By the implementation above, it has to pay one time cost at the loading
time. However, it should not be much different from Java standard
resource types (loading a ResourceBundle class also creates Java Objects
from bytecode.)
7. Resource accessor method for mutable resource types in ICU4J
UResourceBundle
UResourceBundle has some methods returning mutable Java types below -
public ByteBuffer getBinary()
public byte[] getBinary(byte[] ba)
public int[] getIntVector()
public String[] getStringArray()
Technically, resources are read-only and should not be modifiable. So,
with these method signatures, the implementation must create a new array
every time. Even we want to cache a resource object, it should be cloned
when the resource is accessed via these methods. This is actually a
problem of Java language (no const array type). I think we should add
read-only array wrapper type (and read-only ByteBuffer for the first one)
and use these types.
In addition to this, I think "public byte[] getBinary(byte[] ba)" does not
make sense. Even you provide fillin arg - byte[] ba, it cannot be used if
the size of bytes does not match the given byte[]. I think it was ported
from C, which takes length for input/output arg.

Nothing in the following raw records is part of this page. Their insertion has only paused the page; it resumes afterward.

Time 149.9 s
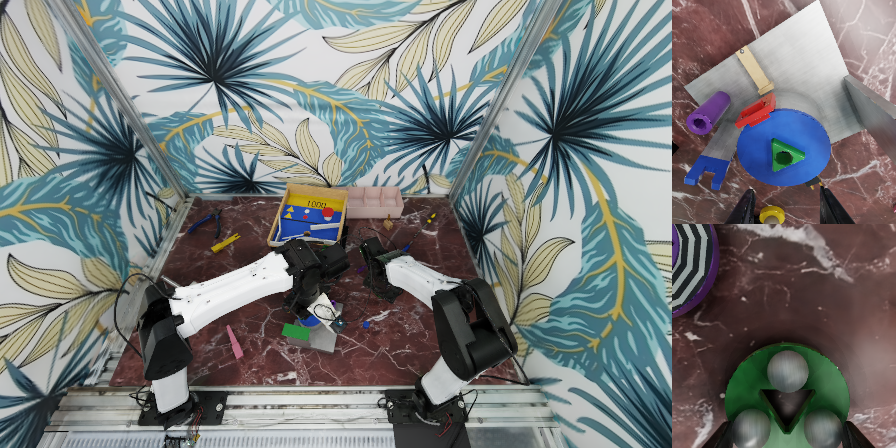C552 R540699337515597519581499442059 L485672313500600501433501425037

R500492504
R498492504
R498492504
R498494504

8. Bad APIs in ICU4J UResourceBundle
This is actually my fault. Just before Ram left the proejct, he was
working on moving some internal APIs (ICUResourceBundle) to public
(UResourceBundle). He forgot to assign some API status comments and I
added them without understanding the entire picture. Now I think I should
not have made following APIs public (I meant - public APIs, the signature
is actually "protected"). These APIs takes HashMap as an argument to
avoid cyclic references caused by invalid ALIAS, which is really our
internal implementation.
protected UResourceBundle handleGet(String aKey,
HashMap table,
UResourceBundle requested)
protected UResourceBundle handleGet(int index,
HashMap table,
UResourceBundle requested)